"I was very young and foolish in those days," said Queenie, with a sigh. "I do not suppose that any girl ever lived more silly and romantic than I was. I brooded day and night over the mysterious donor of the fan and flowers. All my secret thoughts were of him. I felt quite sure in my own mind that the handsome man who had looked at me so admiringly in the fancy store was my unknown admirer. I expected daily to meet him somewhere in the haunts of the gay society in which I had become somewhat of a belle. You remember, Sydney?"

Sydney did not answer, and she went on, slowly:

"I did not meet him in society; but after a time we met in a public park. I was walking there alone. I slipped and fell, spraining my ankle severely. A gentleman rushed to my assistance. It was the handsome stranger of whom I had dreamed so much that I had become perfectly infatuated with him. He placed me in a carriage and took me home. You were all out that day, and I never told of that event in my life through some undefined fear of censure. That was where my fault began—in that first act of secrecy."

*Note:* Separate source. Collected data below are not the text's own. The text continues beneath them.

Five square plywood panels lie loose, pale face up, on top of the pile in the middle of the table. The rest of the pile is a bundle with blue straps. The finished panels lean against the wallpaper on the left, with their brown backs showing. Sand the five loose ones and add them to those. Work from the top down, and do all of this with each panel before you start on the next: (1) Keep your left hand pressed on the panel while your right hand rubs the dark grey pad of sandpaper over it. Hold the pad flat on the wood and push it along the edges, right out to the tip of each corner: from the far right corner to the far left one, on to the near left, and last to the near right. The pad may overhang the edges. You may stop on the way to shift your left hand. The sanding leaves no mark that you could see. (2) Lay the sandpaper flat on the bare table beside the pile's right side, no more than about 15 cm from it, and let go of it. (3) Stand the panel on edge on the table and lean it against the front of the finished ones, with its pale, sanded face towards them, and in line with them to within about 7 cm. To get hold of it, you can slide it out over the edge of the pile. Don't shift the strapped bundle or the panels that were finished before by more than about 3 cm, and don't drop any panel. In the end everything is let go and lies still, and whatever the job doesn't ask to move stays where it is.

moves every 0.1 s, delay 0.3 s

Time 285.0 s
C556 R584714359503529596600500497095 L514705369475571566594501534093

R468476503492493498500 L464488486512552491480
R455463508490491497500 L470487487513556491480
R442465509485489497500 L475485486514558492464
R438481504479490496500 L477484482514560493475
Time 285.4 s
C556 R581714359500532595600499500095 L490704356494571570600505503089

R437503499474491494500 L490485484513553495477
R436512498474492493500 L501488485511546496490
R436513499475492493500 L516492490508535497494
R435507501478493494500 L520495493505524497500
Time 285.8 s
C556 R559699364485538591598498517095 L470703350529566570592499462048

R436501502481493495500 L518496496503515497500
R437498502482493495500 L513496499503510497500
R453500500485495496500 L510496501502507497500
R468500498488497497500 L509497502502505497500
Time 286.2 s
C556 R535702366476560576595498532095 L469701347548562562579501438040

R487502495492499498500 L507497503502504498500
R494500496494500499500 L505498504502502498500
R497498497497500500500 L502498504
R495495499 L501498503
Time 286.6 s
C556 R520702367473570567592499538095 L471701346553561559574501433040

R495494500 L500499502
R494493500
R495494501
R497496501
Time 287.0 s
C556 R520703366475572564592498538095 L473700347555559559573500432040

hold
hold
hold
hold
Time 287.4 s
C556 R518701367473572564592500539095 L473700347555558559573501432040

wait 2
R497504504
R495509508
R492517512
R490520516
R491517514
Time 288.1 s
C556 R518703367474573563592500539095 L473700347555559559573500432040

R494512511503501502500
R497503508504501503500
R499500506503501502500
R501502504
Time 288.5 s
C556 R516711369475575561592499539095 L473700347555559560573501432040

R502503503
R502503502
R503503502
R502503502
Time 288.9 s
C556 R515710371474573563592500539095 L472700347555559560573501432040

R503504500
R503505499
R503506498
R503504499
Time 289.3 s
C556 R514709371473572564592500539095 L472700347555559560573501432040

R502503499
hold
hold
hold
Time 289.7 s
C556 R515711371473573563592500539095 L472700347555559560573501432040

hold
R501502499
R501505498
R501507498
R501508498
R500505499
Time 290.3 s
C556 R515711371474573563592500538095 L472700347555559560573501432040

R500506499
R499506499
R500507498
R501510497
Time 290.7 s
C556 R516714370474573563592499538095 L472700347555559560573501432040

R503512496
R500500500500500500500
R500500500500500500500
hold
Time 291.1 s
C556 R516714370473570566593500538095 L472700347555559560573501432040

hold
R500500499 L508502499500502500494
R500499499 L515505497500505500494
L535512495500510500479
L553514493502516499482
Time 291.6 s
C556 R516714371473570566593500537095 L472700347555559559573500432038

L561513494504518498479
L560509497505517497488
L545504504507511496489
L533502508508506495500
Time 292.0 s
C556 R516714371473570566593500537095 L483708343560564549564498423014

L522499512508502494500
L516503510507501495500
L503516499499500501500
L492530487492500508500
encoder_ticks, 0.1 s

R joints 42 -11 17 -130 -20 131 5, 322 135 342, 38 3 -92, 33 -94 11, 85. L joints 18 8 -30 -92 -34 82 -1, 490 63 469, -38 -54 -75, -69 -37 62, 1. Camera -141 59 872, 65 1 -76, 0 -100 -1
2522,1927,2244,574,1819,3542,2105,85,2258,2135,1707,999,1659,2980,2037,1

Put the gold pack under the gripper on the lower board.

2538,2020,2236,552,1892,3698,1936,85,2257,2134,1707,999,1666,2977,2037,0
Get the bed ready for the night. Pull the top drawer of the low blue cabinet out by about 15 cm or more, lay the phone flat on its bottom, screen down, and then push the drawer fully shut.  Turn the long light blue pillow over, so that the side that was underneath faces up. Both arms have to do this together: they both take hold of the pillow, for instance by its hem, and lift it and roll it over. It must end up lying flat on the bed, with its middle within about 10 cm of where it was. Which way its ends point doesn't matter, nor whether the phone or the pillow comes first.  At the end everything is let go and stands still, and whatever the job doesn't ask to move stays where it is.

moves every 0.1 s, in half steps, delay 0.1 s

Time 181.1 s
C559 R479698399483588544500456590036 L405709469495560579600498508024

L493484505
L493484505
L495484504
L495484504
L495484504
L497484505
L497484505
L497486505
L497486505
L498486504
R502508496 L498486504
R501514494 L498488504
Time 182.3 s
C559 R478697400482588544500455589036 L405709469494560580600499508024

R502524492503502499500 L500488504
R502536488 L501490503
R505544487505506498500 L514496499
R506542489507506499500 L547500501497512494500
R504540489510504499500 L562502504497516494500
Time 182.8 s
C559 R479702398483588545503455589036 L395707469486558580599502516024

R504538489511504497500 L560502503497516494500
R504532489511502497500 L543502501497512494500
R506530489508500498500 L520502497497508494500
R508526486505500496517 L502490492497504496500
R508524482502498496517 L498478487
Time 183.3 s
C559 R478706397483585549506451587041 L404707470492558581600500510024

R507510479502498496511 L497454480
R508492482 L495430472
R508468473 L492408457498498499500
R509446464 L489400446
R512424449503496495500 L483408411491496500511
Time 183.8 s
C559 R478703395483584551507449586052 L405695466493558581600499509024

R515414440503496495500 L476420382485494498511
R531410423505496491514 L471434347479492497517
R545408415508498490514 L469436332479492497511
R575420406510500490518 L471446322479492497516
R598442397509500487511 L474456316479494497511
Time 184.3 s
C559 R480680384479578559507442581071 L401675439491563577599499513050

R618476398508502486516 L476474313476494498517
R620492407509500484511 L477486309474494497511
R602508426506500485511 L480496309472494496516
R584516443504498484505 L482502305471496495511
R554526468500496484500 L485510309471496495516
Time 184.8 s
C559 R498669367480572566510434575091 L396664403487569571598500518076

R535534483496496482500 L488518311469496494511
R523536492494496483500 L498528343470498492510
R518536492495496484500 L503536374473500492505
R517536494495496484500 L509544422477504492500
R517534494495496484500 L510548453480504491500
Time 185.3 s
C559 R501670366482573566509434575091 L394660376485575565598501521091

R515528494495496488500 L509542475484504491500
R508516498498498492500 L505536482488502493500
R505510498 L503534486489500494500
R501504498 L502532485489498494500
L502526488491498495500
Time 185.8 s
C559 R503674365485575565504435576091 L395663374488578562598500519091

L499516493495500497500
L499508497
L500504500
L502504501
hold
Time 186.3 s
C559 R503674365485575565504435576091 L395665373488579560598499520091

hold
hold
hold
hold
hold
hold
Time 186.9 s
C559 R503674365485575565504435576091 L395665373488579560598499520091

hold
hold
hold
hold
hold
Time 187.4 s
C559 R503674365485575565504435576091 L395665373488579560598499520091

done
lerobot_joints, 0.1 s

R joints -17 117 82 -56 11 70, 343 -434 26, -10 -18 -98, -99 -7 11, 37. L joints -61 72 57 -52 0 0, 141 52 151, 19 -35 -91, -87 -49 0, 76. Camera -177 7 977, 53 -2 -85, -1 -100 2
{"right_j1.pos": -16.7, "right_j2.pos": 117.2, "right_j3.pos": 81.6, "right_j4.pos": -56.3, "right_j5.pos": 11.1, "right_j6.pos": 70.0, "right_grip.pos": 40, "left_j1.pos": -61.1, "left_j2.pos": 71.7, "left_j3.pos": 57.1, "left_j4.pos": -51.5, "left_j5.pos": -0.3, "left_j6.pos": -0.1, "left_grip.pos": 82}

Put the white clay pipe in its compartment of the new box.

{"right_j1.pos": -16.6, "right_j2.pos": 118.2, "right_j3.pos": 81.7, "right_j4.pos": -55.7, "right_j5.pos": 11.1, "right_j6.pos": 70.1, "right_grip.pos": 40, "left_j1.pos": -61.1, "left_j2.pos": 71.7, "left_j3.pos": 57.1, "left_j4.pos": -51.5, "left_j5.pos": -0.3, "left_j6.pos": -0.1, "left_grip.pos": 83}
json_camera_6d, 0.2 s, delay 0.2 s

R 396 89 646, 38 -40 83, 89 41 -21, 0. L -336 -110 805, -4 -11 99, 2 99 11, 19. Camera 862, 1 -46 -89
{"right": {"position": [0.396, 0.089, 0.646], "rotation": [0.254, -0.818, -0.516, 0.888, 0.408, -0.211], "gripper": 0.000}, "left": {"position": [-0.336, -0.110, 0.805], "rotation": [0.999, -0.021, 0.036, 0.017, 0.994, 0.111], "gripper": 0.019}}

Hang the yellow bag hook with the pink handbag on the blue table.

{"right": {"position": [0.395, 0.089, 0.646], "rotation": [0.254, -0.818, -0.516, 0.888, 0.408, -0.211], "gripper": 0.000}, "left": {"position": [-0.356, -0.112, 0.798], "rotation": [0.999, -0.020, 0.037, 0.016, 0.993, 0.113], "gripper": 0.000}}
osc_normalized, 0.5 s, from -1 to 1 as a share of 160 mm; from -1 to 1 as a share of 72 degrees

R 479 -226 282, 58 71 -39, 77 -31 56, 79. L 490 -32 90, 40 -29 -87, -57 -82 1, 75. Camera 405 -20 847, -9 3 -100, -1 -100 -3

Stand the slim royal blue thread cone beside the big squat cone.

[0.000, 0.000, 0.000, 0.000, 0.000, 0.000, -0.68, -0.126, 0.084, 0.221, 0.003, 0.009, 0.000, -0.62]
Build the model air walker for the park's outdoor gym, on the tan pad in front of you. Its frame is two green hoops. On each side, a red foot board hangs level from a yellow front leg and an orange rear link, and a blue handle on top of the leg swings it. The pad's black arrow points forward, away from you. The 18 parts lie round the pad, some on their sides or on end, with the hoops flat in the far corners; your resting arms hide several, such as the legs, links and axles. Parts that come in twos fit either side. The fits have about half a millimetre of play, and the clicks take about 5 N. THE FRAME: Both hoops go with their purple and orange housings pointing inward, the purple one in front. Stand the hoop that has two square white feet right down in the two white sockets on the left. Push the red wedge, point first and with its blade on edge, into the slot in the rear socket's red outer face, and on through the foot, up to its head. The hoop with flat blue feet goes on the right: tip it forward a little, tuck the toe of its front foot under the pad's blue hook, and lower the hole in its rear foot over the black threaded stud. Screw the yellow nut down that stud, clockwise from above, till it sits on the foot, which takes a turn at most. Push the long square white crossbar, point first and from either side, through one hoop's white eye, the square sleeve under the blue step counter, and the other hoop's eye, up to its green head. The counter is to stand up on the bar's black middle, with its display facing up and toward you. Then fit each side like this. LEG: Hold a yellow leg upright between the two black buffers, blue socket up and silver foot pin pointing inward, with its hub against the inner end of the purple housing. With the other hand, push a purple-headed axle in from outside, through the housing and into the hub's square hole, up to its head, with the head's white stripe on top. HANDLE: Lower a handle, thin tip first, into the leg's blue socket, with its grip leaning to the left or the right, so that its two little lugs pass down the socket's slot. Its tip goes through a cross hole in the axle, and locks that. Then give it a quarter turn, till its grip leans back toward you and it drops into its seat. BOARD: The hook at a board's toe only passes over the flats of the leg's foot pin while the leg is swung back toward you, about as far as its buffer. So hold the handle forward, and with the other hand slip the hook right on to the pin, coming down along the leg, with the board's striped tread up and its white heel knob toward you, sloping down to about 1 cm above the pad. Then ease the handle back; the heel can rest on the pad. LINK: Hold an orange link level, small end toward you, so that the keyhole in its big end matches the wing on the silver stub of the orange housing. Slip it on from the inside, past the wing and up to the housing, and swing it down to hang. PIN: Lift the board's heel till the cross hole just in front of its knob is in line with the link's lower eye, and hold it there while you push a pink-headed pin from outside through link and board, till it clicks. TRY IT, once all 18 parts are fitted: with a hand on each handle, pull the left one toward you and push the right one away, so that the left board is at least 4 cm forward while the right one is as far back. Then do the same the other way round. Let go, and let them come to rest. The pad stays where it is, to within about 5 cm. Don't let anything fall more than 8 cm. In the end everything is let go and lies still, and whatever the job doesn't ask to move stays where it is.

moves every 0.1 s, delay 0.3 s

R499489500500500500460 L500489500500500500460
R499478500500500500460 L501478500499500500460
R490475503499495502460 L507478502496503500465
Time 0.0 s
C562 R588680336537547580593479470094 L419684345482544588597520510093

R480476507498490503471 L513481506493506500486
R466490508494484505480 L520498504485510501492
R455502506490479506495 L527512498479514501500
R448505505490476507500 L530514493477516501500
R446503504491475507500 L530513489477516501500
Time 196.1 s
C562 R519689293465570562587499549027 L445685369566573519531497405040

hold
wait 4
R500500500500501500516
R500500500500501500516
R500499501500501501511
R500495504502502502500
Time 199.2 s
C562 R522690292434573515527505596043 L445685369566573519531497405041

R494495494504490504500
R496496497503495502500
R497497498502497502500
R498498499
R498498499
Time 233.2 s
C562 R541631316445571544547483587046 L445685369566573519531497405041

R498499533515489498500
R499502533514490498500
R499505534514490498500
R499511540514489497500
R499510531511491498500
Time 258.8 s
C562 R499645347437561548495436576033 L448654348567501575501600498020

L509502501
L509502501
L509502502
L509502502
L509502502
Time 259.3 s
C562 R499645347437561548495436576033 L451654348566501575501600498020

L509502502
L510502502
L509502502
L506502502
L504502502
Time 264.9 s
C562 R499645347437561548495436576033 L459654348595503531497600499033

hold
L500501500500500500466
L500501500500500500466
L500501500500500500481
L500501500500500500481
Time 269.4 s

She paused a moment, and a heart-wrung sigh drifted over her pale and quivering lips.

Sydney sat perfectly still, regarding her with stern, unpitying eyes, as though they were strangers instead of sisters whom the same mother had nursed on her breast.

"We met again and again," said Queenie, slowly. "Always by accident, it seemed at first, Sydney, and I am quite sure it was accident on my part; but I know now that it was by design on the part of Mr. Vinton. He wooed me in the most romantic fashion. Flowers and poetry were the vehicles through which he conveyed his sentiments, until at last grown bolder, he openly avowed his love for me."

"You must have been very forward to have encouraged him to a declaration so soon," said Sydney, with a sneer.

"Sydney, I declare to you I was not. Oh! if you knew Leon Vinton as I do now, you would know that I was not—you would know that the more timid and shrinking the dove the more fierce and unrelenting would be his pursuit," exclaimed Queenie, with a scarlet blush at her sister's cruel charge.

"I knew, of course," she continued, after a moment's thoughtful pause, "home was the proper place for my lover to woo me. I said as much to him. His ready excuse appeared perfectly sufficient in my silly eyes. He told me that he was a foreigner of high birth and rank, exiled from his native land through a political offense and that he had heard that my father was bitterly opposed to all foreigners. He, therefore, felt it to be quite hopeless to seek for the entree to my father's house. Little simpleton that I was, I swallowed the whole stupendous lie because it was baited with the one single grain of truth—namely, the well-known fact that my father was bitterly prejudiced against all persons of foreign birth. I believed all he told me, and, worse than all, I believed that I was deeply and devotedly in love with him. That was the blind mistake of my life, Sydney. Now I know that I was not in love with the man. It was the romance and poetry of his manner of wooing me, the mystery that surrounded him with an atmosphere of ideality that fascinated and infatuated me. I was very young and romantic, as he well knew when he set his artful trap for me. He knew too well how to bait it. It was only the wooing that I loved when I thought it was the wooer."

Her voice broke a moment, and she buried her face in her hands.